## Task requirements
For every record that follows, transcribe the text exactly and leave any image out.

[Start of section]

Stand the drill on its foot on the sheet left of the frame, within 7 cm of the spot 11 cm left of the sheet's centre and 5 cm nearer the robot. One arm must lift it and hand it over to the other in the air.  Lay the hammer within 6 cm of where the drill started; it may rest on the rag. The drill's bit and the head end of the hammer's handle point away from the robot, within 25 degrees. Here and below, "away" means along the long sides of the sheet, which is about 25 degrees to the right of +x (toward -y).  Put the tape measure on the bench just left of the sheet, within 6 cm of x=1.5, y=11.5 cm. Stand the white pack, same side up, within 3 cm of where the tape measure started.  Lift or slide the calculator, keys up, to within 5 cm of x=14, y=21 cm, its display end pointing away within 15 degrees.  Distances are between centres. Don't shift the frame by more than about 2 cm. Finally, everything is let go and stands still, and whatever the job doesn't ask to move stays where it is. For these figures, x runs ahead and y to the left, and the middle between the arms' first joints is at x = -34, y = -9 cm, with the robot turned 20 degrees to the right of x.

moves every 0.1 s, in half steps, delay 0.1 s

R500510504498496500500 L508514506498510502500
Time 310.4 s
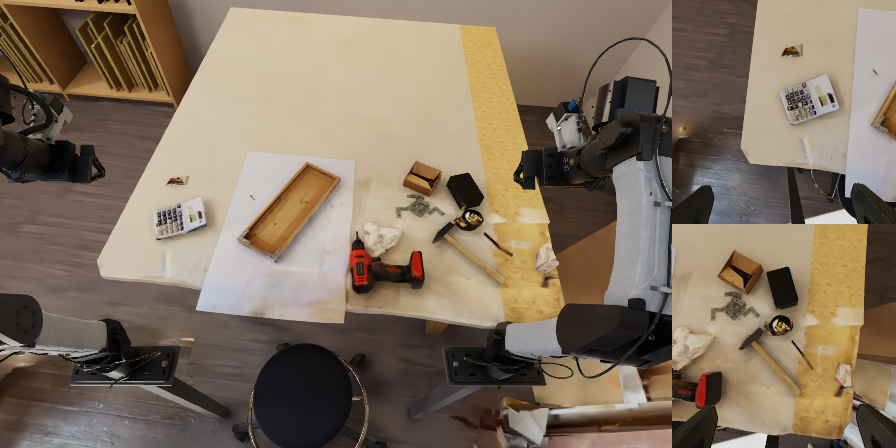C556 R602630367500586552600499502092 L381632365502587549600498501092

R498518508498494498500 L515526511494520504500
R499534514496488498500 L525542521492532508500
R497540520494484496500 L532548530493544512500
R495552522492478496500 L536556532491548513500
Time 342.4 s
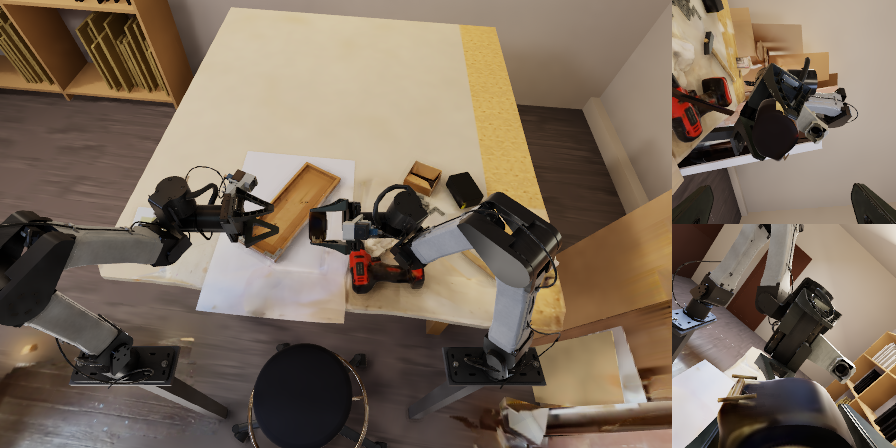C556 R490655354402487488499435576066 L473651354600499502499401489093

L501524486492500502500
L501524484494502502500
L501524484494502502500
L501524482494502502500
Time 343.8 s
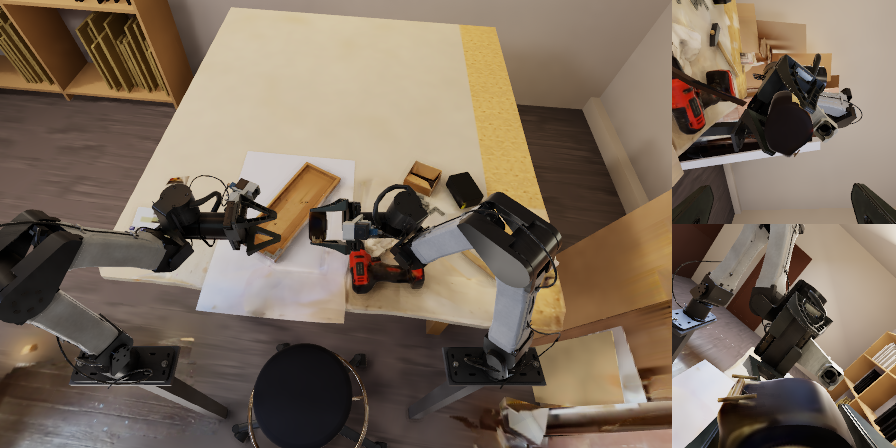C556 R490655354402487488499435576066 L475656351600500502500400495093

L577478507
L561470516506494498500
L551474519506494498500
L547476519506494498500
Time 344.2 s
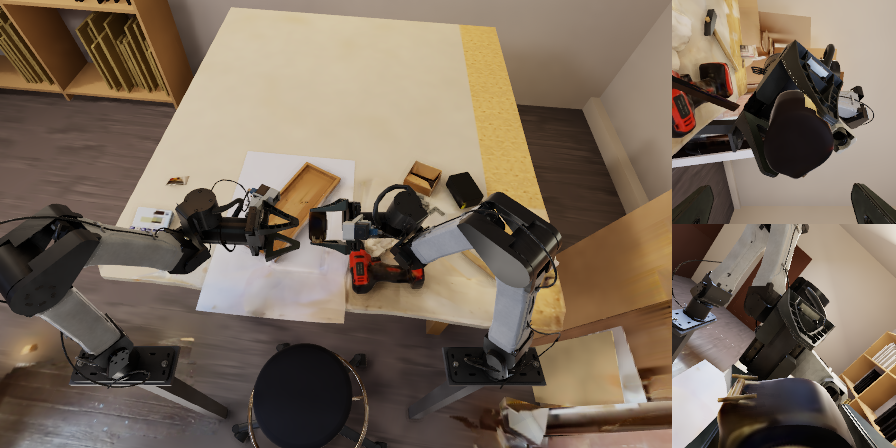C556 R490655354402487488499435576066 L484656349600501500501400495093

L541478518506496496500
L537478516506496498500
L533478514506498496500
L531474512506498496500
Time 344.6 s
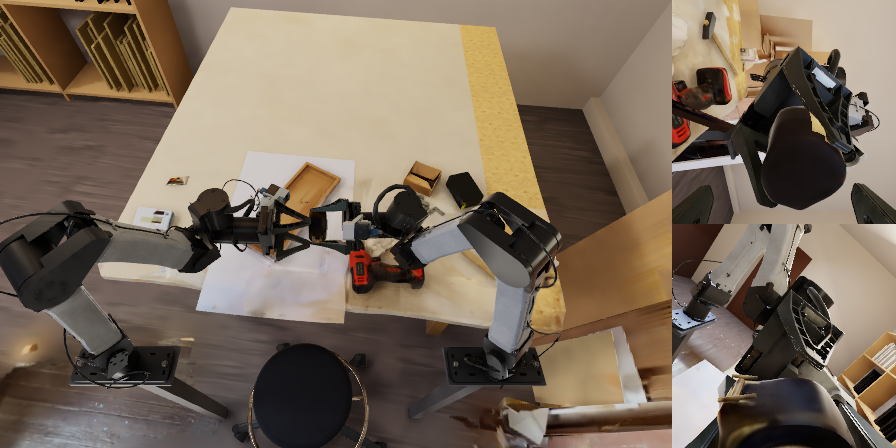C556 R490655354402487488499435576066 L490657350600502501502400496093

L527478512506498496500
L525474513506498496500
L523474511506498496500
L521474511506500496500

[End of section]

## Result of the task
Stand the drill on its foot on the sheet left of the frame, within 7 cm of the spot 11 cm left of the sheet's centre and 5 cm nearer the robot. One arm must lift it and hand it over to the other in the air.  Lay the hammer within 6 cm of where the drill started; it may rest on the rag. The drill's bit and the head end of the hammer's handle point away from the robot, within 25 degrees. Here and below, "away" means along the long sides of the sheet, which is about 25 degrees to the right of +x (toward -y).  Put the tape measure on the bench just left of the sheet, within 6 cm of x=1.5, y=11.5 cm. Stand the white pack, same side up, within 3 cm of where the tape measure started.  Lift or slide the calculator, keys up, to within 5 cm of x=14, y=21 cm, its display end pointing away within 15 degrees.  Distances are between centres. Don't shift the frame by more than about 2 cm. Finally, everything is let go and stands still, and whatever the job doesn't ask to move stays where it is. For these figures, x runs ahead and y to the left, and the middle between the arms' first joints is at x = -34, y = -9 cm, with the robot turned 20 degrees to the right of x.

moves every 0.1 s, in half steps, delay 0.1 s

R500510504498496500500 L508514506498510502500
Time 310.4 s
C556 R602630367500586552600499502092 L381632365502587549600498501092

R498518508498494498500 L515526511494520504500
R499534514496488498500 L525542521492532508500
R497540520494484496500 L532548530493544512500
R495552522492478496500 L536556532491548513500
Time 342.4 s
C556 R490655354402487488499435576066 L473651354600499502499401489093

L501524486492500502500
L501524484494502502500
L501524484494502502500
L501524482494502502500
Time 343.8 s
C556 R490655354402487488499435576066 L475656351600500502500400495093

L577478507
L561470516506494498500
L551474519506494498500
L547476519506494498500
Time 344.2 s
C556 R490655354402487488499435576066 L484656349600501500501400495093

L541478518506496496500
L537478516506496498500
L533478514506498496500
L531474512506498496500
Time 344.6 s
C556 R490655354402487488499435576066 L490657350600502501502400496093

L527478512506498496500
L525474513506498496500
L523474511506498496500
L521474511506500496500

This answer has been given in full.